Rendement et sécurité

C’est ce que me promet une société financière bien sous tous rapports à la seule condition d’investir dans un secteur en plein développement, le marché des EHPAD, dont on parle beaucoup en ce moment, et malheureusement pas en aussi bons termes qu’on le souhaiterait. La publicité que j’ai reçue dans ma boîte mail est pourtant très alléchante. On me promet même une prime de 80 euros dès l’ouverture d’un compte d’investissement avant la fin du mois, sans compter les nombreux avantages de la formule.

Le rendement peut atteindre jusqu’à 5,80 % l’an, alors que les produits d’épargne étaient encore plafonnés jusqu’au mois dernier à 1 %, la revalorisation à 2 % étant « oubliée » dans le prospectus, et le maximum d’investissement peut atteindre 200 000 euros, ce qui ne risque guère de m’arriver, ni à la plupart des petits épargnants visés par ce produit, pas plus que de bénéficier d’une réduction d’impôt de 33 000 euros. Vous l’aurez compris, il s’agit d’offrir une échappatoire de déduction fiscale aux personnes aisées qui ne sauraient plus quoi faire de leur argent. Oublions un instant la notion d’injustice sociale et fiscale qui permet aux riches de devenir encore plus riches, sans profit aucun pour les plus pauvres, avec la bénédiction de l’état. Ce retour sur investissement, qui va le payer, sinon les familles des personnes assignées à résidence qui payent fort cher un service dont on découvre chaque jour les insuffisances ? Alors quand j’entends un ancien ministre de la Santé, qui se prétendait socialiste, Claude Évin pour le nommer, affirmer que le statut public ou privé n’a aucun rôle dans la crise actuelle, je commence par sursauter avant de me pincer. Bien sûr qu’il n’est pas indifférent qu’un établissement accueillant des personnes âgées soit à but lucratif ou non.
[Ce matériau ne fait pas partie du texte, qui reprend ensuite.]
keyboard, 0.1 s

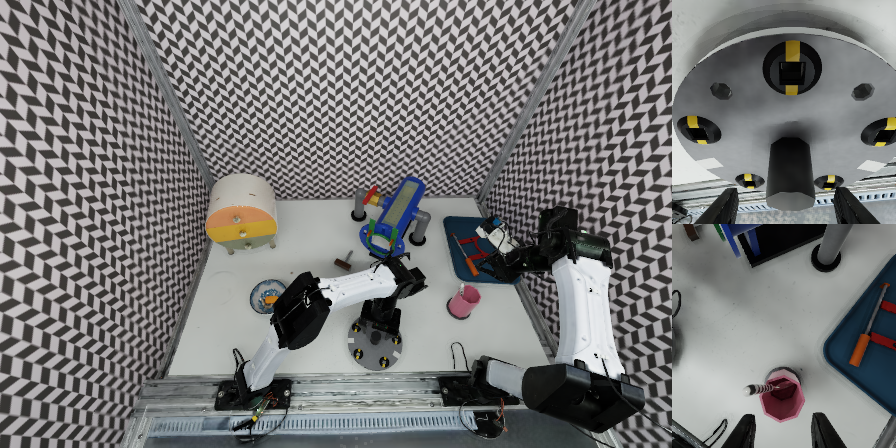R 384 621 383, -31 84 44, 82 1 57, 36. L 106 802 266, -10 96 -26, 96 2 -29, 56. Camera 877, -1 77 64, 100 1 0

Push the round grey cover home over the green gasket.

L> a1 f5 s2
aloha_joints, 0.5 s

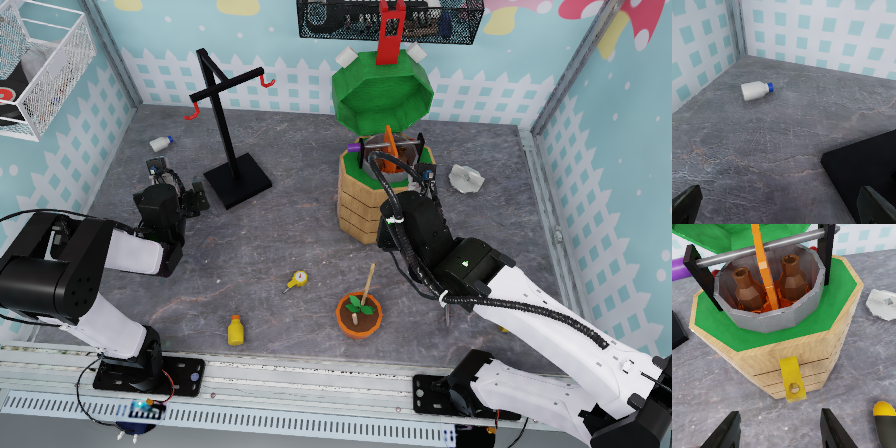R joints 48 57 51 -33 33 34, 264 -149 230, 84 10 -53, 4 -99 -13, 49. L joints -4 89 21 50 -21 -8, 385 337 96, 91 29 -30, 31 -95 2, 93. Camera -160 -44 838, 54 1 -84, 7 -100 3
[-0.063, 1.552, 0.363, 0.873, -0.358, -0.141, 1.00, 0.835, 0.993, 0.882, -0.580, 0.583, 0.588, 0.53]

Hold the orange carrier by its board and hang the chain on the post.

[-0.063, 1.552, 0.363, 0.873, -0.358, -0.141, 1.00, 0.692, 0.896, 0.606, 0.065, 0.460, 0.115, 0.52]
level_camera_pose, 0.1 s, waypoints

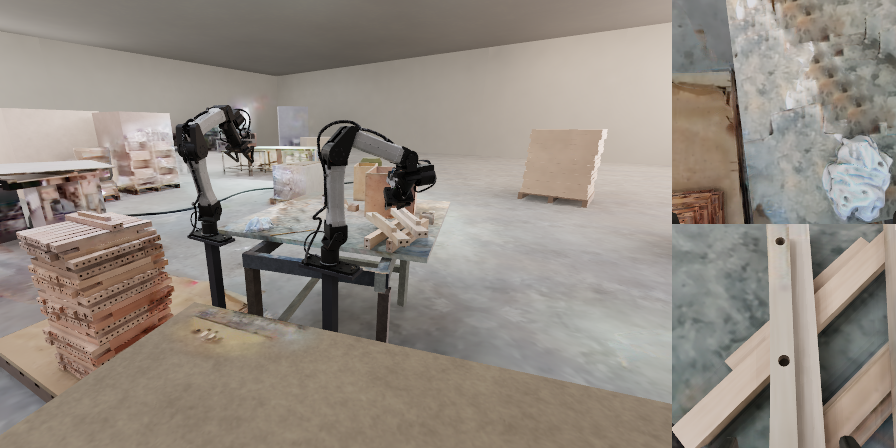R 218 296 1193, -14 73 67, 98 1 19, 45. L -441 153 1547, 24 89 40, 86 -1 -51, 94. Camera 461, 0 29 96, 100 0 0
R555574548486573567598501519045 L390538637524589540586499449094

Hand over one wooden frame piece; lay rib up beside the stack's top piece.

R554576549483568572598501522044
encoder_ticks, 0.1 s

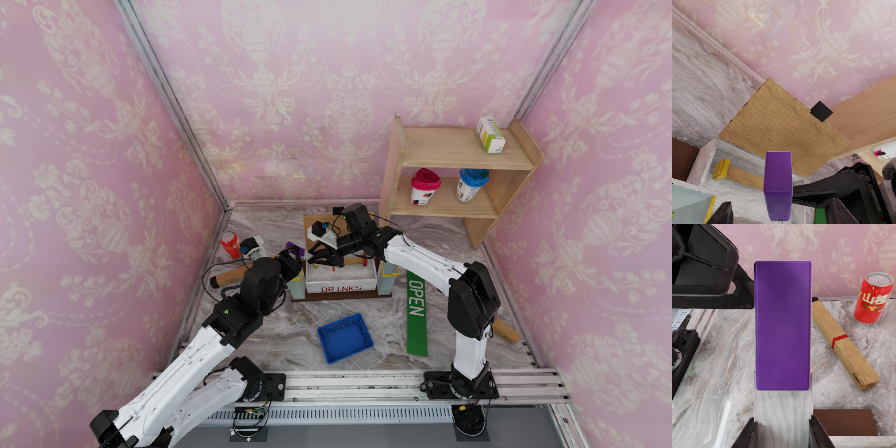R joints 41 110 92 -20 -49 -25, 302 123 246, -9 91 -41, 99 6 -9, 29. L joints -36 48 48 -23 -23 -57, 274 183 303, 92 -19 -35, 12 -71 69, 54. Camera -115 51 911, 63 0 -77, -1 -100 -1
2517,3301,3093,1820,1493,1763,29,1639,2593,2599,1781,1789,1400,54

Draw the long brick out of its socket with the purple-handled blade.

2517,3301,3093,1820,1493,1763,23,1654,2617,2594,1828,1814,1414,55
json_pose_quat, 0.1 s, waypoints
Pour garantir un rendement élevé aux investisseurs et engraisser les sociétés gestionnaires des établissements privés, il faut gratter sur tout et notamment sur le budget « personnel », très généralement sous-doté. Il est vrai que les restrictions budgétaires dans le public entraînent aussi des dysfonctionnements. À ce sujet, on s’interroge sur la ministre chargée de l’Autonomie, qui semble découvrir le problème, pourtant patent depuis de nombreuses années. Soit elle est incompétente, soit elle sous-estime sciemment une situation connue en signe d’allégeance à la nouvelle majorité qu’elle a rejointe courageusement en reniant ses engagements précédents. Si les groupes Orpea et Korian sont actuellement les plus en vue, en tête du palmarès de la honte, ils ne sont que la pointe de l’iceberg, dont on a pu mesurer partiellement l’importance à l’occasion de la crise du Covid. Le point central des dysfonctionnements réside dans l’insuffisance de personnel, qui fait pourtant tout son possible, et parfois au-delà. En moyenne, les établissements français comptent une soixantaine de personnes encadrantes pour 100 résidents, quand le Danemark en prévoit 100 et l’Allemagne 120, soit le double. Avec la meilleure volonté du monde, le personnel est débordé et devient inéluctablement maltraitant, faute de temps.